José María Ferrater Mora (Catalan: Josep Ferrater i Mora; 30 October 1912 – 30 January 1991) was a Spanish philosopher, essayist and writer. He is considered the most prominent Catalan philosopher of the 20th-century[1] and was the author of over 35 books, including a four-volume Diccionario de filosofía (Dictionary of Philosophy, 1941) and Being and Death: An Outline of Integrationist Philosophy (1962).[2] Subjects he worked on include ontology, history of philosophy, metaphysics, anthropology, the philosophy of history and culture, epistemology, logic, philosophy of science, and ethics. He also directed several films.[3]
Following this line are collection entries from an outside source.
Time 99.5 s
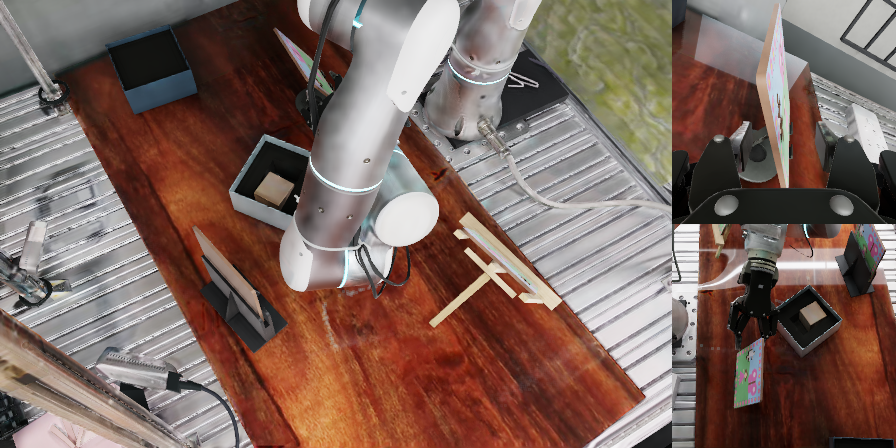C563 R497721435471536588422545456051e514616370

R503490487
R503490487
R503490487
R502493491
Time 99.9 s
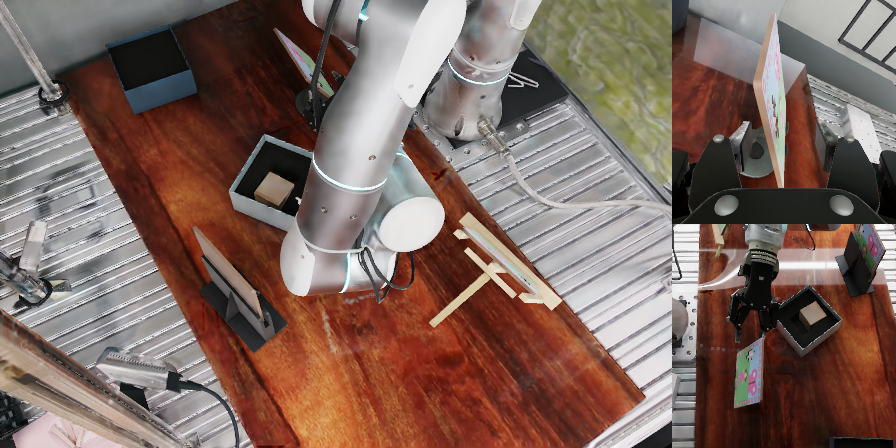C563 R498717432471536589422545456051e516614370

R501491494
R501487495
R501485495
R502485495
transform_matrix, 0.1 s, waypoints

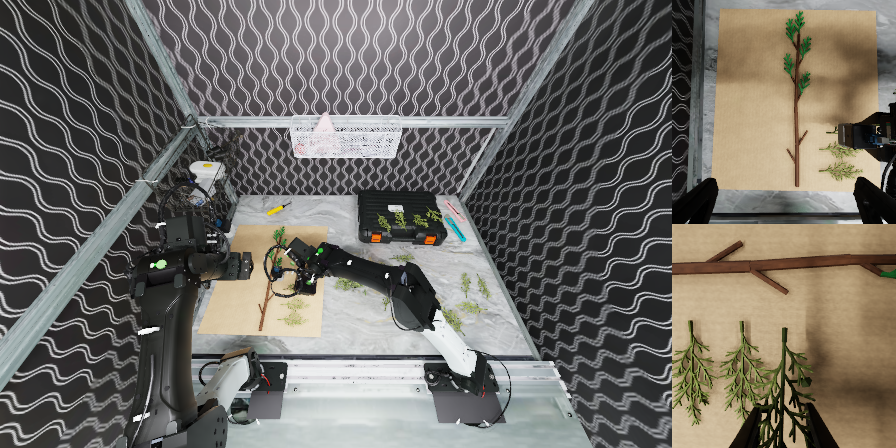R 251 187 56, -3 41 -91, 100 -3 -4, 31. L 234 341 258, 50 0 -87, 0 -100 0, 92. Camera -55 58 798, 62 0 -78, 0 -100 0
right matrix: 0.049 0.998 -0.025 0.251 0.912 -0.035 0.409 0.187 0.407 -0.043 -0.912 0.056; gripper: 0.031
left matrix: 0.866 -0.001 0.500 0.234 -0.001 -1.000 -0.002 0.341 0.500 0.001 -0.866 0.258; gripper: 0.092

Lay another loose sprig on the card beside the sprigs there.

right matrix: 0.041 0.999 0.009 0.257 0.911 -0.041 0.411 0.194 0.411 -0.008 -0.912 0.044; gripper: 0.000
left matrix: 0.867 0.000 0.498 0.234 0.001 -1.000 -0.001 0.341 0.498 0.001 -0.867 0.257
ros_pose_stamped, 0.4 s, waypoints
Ferrater Mora was known for his inclusion of humans and non-human animals within the same moral sphere, or continuum, arguing that the difference was one of degree, not kind.
Biography
Ferrater Mora was born in 1912, in Barcelona, Spain. He studied at Santa Maria del Collell, then at the University of Barcelona, where he earned a BA, in 1932, and his BPhil, in 1936.[1]
After receiving a Guggenheim Fellowship, he moved to the United States, first residing in New York City.[4] In 1949, Ferrater Mora was hired by Bryn Mawr College to teach philosophy and Spanish literature, where he worked till his retirement, in 1981.[1] He married Priscilla Cohn (his former doctoral student) in 1980.[5]
Ferrater Mora died from a heart attack, on 30 January 1991, while visiting Barcelona.[6]
Philosophy
Ferrater Mora is the creator of a philosophical method he called integrationism, with which he sought to integrate opposite systems of thought. He argued that irreducible concepts, which are the source of many disputes and divisions in philosophy, do not denote existing realities in themselves but are "limit concepts"; that is to say, these "opposite poles" do not exist absolutely. They exist only as trends or directions of reality and therefore are complementary and are useful to talk about it.[7]
His philosophical work also focused on questions of an ontological nature. He called his ontological position "monismsui generis", since it unites monism and pluralism; it is an emergentism in which the elements assemble themselves by virtue of their properties or functions, or properties-functions. Each structure, although it depends to exist on the elements that compose it, is not reducible to them because it acquires new properties-functions that cannot be explained based on those of the element. The structure also becomes an element for a new structure. Self-assembly begins from the physical level to the point where structures acquire more complex properties-functions and of a different order to give rise to a new biological level, and thus the continuum progresses until reaching the social and then the cultural level. It is a continuum that does not break and that goes from matter to reason.[8]
He was one of the first philosophers to introduce applied ethics to the Spanish-speaking world and was a staunch supporter of animal rights.[9]
In January 1991, Ferrater Mora made public the decision to donate his personal library to the University of Girona. The collection consists of 7,255 books, 156 journal titles and correspondence, with 6,748 letters.[10] The correspondence includes letters between Ferrater Mora and his friends, politicians and intellectuals of the time. This collection also includes letters from his departure into exile in the 1940s (Cuba, Chile and the United States), until his death in 1991. Other documents of interest include related writings, with politics and culture sent by personalities of the time: Xavier Benguerel, Enrique Tierno Galván, Néstor Almendros and Josep Trueta, among many others.[11]
Founded in 1989, the Ferrater Mora Chair in Contemporary Thought, regularly organizes seminars and lessons on contemporary philosophy.[10]